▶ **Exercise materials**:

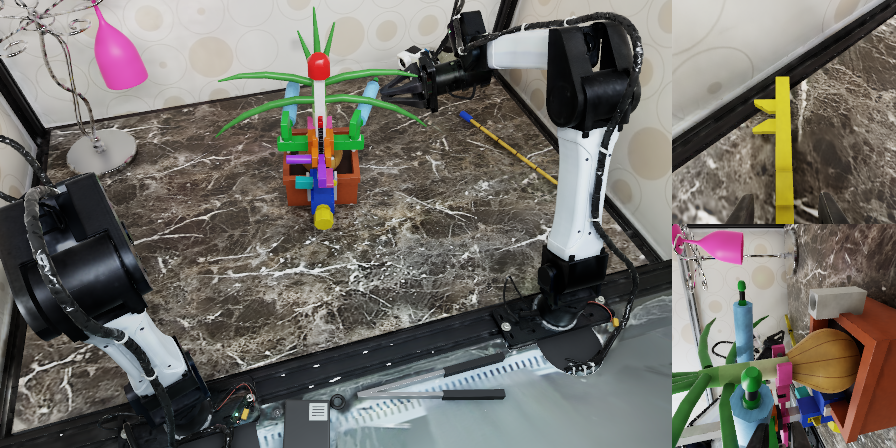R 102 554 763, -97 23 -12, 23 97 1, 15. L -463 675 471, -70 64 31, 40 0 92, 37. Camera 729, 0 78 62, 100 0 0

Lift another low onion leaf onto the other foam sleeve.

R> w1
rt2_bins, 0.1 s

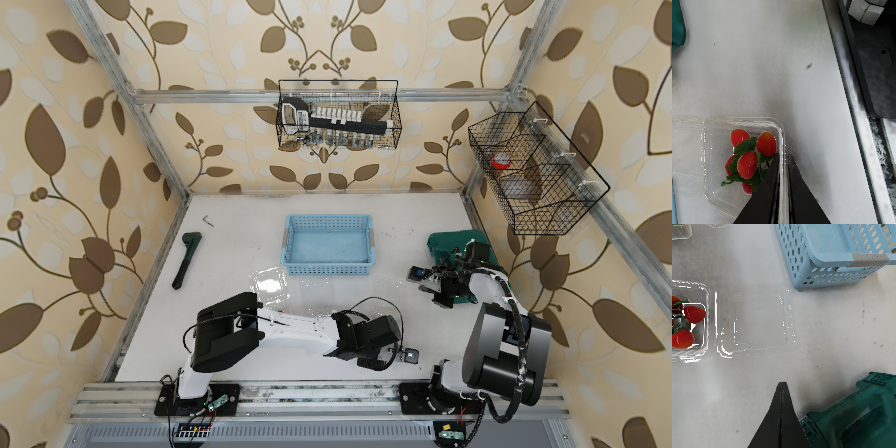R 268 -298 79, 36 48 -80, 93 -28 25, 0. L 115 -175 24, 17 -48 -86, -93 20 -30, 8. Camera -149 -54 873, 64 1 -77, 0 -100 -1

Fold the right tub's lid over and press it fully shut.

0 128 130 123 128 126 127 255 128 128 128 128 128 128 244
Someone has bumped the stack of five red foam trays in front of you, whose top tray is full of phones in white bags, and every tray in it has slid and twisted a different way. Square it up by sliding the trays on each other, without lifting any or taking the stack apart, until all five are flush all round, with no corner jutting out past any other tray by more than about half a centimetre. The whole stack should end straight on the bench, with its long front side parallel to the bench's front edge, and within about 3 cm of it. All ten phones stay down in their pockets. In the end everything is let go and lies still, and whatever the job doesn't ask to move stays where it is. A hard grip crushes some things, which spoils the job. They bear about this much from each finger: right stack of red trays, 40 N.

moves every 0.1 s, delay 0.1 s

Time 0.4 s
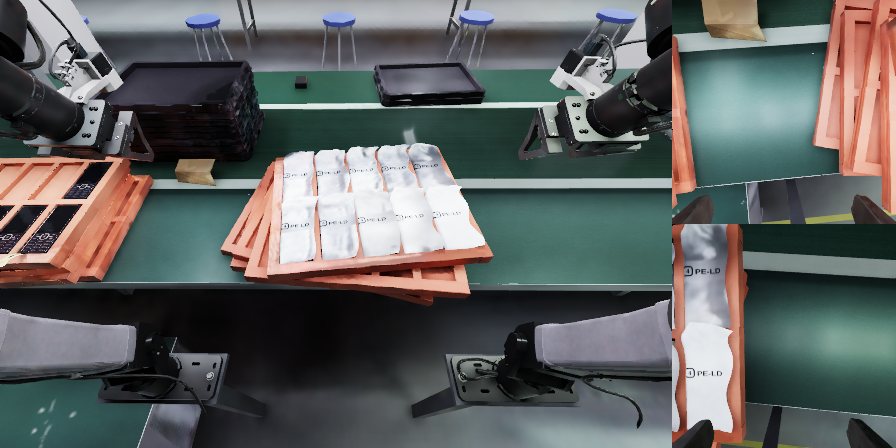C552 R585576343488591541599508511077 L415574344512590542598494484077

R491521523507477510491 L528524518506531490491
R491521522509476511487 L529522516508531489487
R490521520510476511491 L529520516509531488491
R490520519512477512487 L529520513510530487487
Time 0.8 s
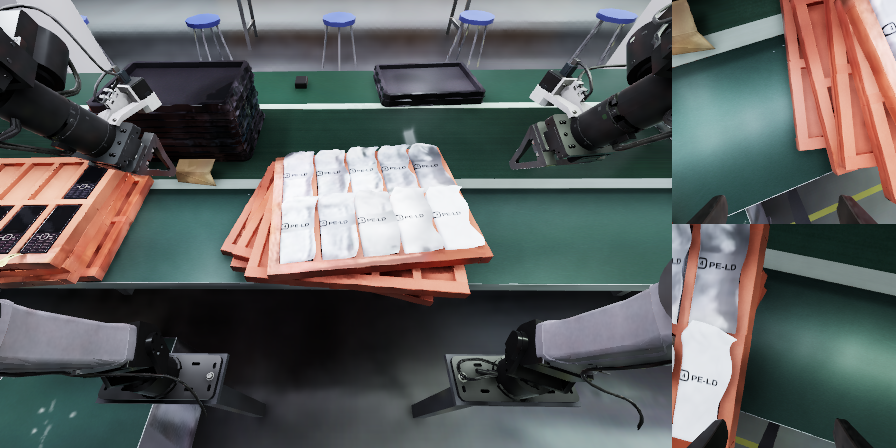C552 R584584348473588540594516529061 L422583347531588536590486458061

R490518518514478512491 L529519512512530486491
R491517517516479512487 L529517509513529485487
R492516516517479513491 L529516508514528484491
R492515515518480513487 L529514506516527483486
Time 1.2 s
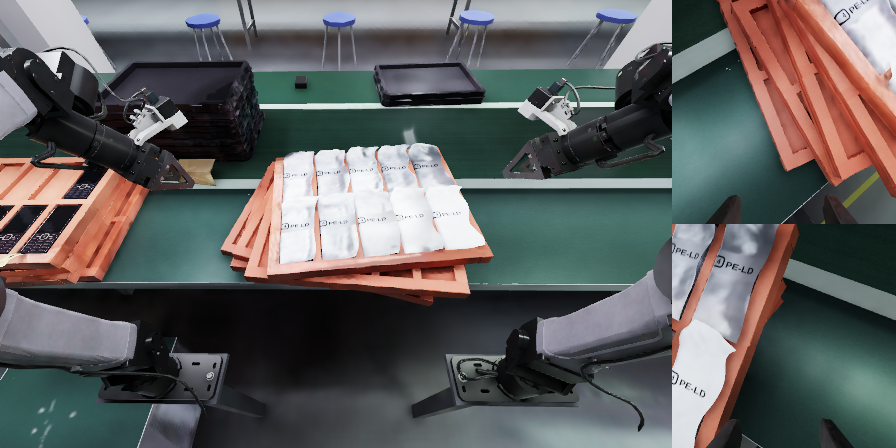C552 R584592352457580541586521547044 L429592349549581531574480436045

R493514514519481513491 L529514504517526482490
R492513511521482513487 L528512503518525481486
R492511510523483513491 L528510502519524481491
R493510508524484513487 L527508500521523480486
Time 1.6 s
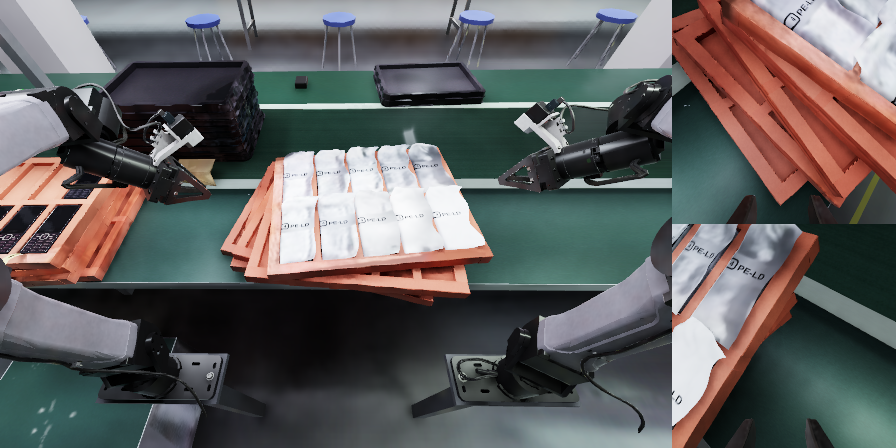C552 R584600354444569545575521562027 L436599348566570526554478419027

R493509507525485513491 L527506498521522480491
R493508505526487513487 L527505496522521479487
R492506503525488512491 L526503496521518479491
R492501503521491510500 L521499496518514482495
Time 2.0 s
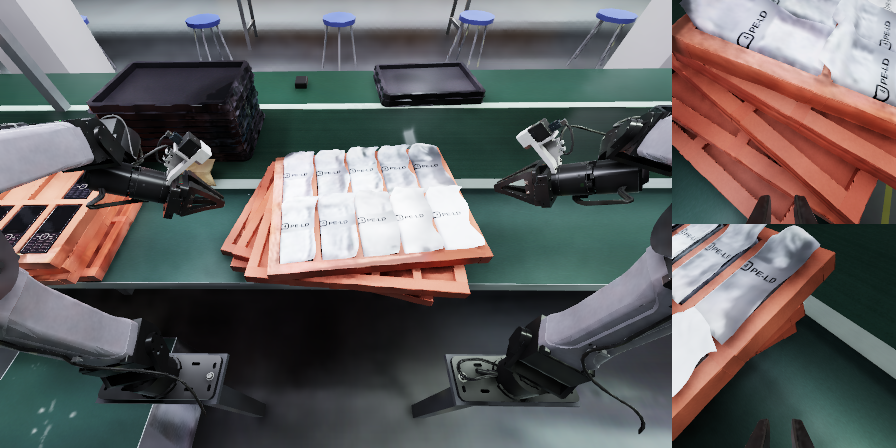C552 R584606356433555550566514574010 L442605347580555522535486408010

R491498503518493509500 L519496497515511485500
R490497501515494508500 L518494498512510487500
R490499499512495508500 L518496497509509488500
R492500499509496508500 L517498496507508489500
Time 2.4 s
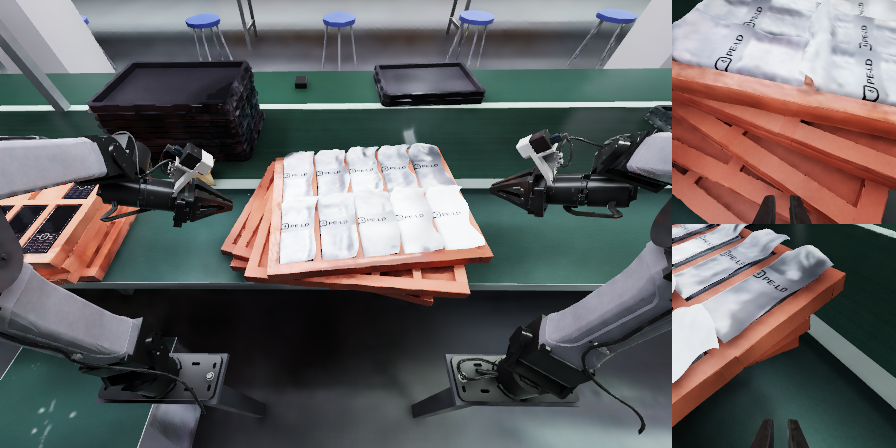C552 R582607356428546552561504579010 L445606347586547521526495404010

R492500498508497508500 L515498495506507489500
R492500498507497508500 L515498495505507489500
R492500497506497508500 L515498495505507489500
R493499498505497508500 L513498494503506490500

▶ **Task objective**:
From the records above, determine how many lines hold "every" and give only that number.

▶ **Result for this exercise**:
2